И с тех пор я не видал ее ни одного раза, а через год с небольшим получил письмо от одного Федора с черной печатью. Сестры его уж не было на свете. Она тихо угасла и приказала отослать ко мне ее последний предсмертный поклон.

Вы видите, — продолжал печально мой собеседник, — что эта повесть сама по себе ничто — ребяческая переписка, минутное свидание и несколько иссохших цветов.

Стоит ли говорить о том. Роман, едва начатый, оканчивается на первой странице. Но для меня в нем много смысла. В нем первая моя неоконченная повесть, повесть моей молодости, которая долго носила меня по идеальному миру и привела наконец к безотрадной существенности.

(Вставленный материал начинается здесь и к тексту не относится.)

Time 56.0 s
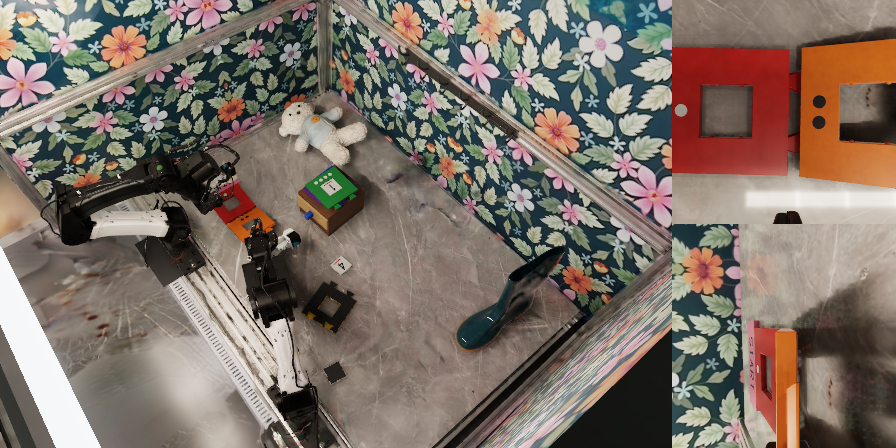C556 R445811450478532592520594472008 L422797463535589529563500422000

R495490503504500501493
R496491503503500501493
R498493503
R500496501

Впрочем, и после были еще вспышки поэзии в моей жизни, но они не превращались в светила, а, угасая одна за другой, только дразнили меня своим минутным блеском. Да, точно со мною было еще несколько случаев, за которые сердце мое, жадное любить, зацеплялось с радостью… но, видно, суждено было иначе. И вот что досадно: в каждом из них было бы довольно счастья на всю мою жизнь.

Но счастье, готовое уже осенить меня, отлетало далече, и после узнавал я, но слишком поздно, чего я мог надеяться и что я утратил невозвратно. Выслушайте еще одну историю…

— Нет, Иван Иваныч, в другой раз, а нынче извините, нынче Рубини[6] дает концерт, и я опоздать не намерен.

Впрочем, то, что вы говорите, меня не удивляет. Всякая повесть человеческого сердца большею частью не что иное, как повесть неоконченная. Пойдемте-ка вместе в концерт, там мы найдем, может быть, счастливую развязку вечной повести вечно недовольной жизни.

— Где же? — спросил Иван Иванович.

— В чистом, в высоком наслаждении, в святой любви к искусству.